Le principe de fraternité « Il y a deux poids, deux mesures, renchérit Maeva Binimelis, l’une des sept avocats qui défendront collectivement les prévenus. L’État est assez silencieux lorsque des exilés, par définition vulnérables, sont victimes de menaces de la part d’identitaires. En revanche, on tape extrêmement dur quand il s’agit d’aider ces mêmes exilés. Pour moi, ce procès est un message clair pour dissuader les actes humanitaires. » Face aux arrestations et aux procès, le président de la Cimade constate, au contraire, un renforcement de la solidarité. « Le délit de solidarité n’est pas accepté. L’accueil des migrants chez les particuliers se développe partout en France », témoigne Christophe Deltombe. En juillet, saisie par une question prioritaire de constitutionnalité, le Conseil constitutionnel a rappelé « le principe de fraternité ». Ainsi une aide au séjour et à la circulation d’étrangers ne peut être poursuivie en justice. En revanche, l’aide à l’entrée sur le territoire reste illégale. « Le Conseil constitutionnel n’est pas allé au bout de sa logique. On ne crée pas une situation illégale lorsqu’on fait entrer un demandeur d’asile sur le territoire pour qu’il dépose sa demande.
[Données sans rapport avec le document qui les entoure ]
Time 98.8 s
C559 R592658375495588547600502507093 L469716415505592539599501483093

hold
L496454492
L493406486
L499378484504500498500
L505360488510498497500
En revanche, l’avocate ne voit pas comme un signe positif l’abandon récent des poursuites contre Benoît Ducos, dans une autre affaire. En mars 2017, le Briançonnais avait en effet été arrêté pour avoir transporté à la maternité une Nigériane sur le point d’accoucher. Les poursuites pour « aide à l’entrée et à la circulation d’un étranger en situation irrégulière » ont été classées sans suite le 27 octobre par le parquet, faute de preuve et pour « immunité humanitaire ». « Je reste extrêmement méfiante, affirme Me Binimelis qui va défendre plus particulièrement Benoît Ducos. Ce sont deux affaires différentes. Ce classement sans suite ne permet pas de présumer d’une réquisition vers une relaxe. En spéculant, on pourrait même imaginer que le parquet veut faire passer le message qu’il n’y a pas d’acharnement, pour mieux sanctionner aujourd’hui. » « Il ne faut pas que les citoyens aient peur d’aller en justice. C’est au contraire une richesse. Le procès est l’occasion d’expliquer la réalité d’une situation », affirmait Cédric Herrou, le 13 octobre à Forcalquier, après la projection d’un documentaire retraçant son action en faveur des migrants2. En 2017, cet agriculteur de la vallée de la Roya près de Nice avait été condamné en appel à quatre mois de prison avec sursis. Il s’est pourvu en cassation et attend la décision de la Cour prévue le 12 décembre. Les militants attendent aussi beaucoup des débats à Gap. Ce procès est l’occasion d’interpeller l’État sur la situation dans le Briançonnais. Les associations dénoncent notamment « des coursespoursuites » par les forces de l’ordre dans la montagne et des « entraves à l’enregistrement des demandes d’asile ». « Qu’est-ce qu’une politique migratoire qui condamne uniquement les gestes humanitaires ? Toute politique répressive n’aboutit pas à réduire les migrations, mais simplement à modifier les routes migratoires avec deux conséquences : les migrants se mettent toujours plus en danger, et les passeurs s’enrichissent », affirme Christophe Deltombe. • ÉLISE BERNIND ENVOYÉE SPÉCIALE À GAP 1. Accessible sur lacimade.org 2. Libre, de Michel Toesca.